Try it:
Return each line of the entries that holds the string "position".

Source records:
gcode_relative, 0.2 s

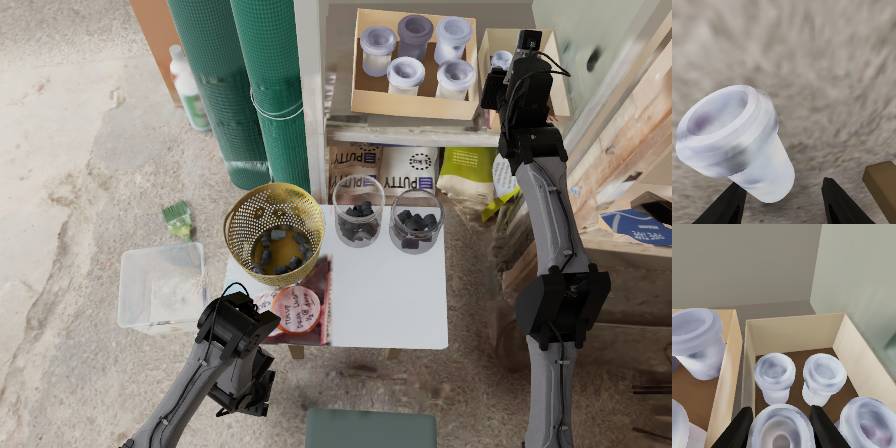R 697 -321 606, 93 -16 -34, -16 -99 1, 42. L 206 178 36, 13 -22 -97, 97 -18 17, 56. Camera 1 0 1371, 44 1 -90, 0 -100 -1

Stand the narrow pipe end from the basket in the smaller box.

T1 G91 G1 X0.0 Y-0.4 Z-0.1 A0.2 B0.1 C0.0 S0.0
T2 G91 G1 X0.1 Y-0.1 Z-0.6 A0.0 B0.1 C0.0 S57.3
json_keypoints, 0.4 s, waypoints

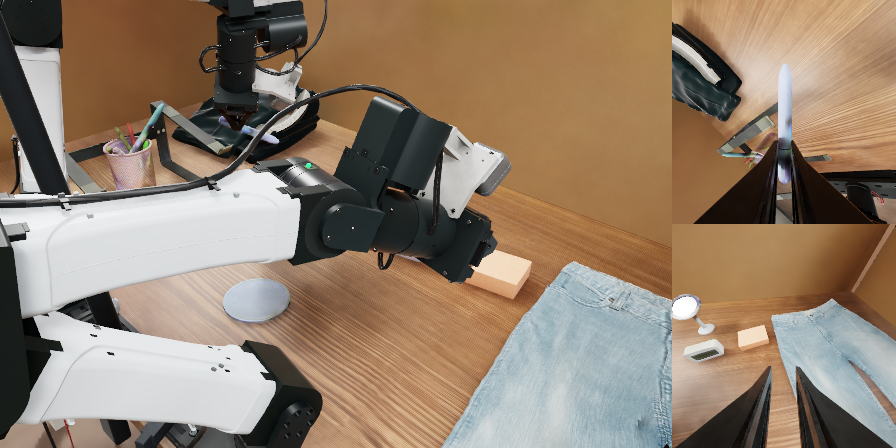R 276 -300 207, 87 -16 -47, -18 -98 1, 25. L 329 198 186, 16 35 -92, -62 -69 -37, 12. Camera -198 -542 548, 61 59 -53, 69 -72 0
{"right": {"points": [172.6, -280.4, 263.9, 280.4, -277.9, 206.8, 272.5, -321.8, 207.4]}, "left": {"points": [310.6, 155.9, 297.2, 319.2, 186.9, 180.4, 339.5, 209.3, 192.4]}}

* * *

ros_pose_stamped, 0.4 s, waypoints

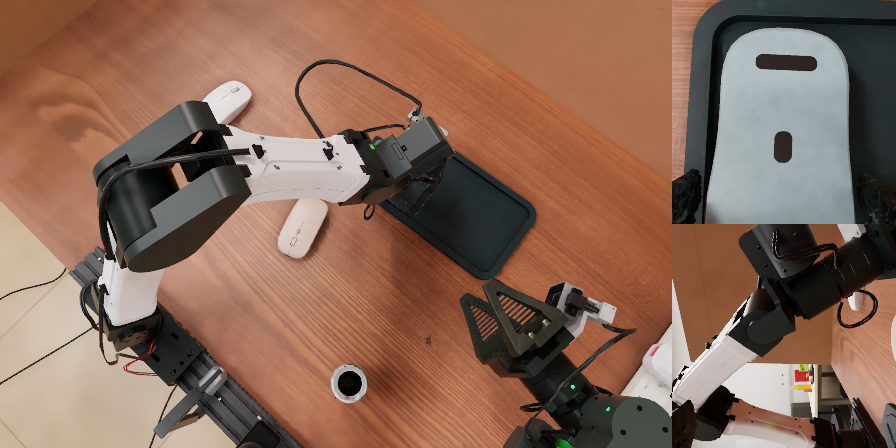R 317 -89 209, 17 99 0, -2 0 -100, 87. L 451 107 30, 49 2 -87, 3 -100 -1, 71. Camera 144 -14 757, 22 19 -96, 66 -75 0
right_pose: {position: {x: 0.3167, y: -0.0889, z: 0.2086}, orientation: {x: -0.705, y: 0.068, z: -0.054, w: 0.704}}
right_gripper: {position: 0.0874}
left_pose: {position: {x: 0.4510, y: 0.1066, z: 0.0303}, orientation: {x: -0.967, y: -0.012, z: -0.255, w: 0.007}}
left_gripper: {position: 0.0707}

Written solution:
right_pose: {position: {x: 0.3167, y: -0.0889, z: 0.2086}, orientation: {x: -0.705, y: 0.068, z: -0.054, w: 0.704}}
right_gripper: {position: 0.0874}
left_pose: {position: {x: 0.4510, y: 0.1066, z: 0.0303}, orientation: {x: -0.967, y: -0.012, z: -0.255, w: 0.007}}
left_gripper: {position: 0.0707}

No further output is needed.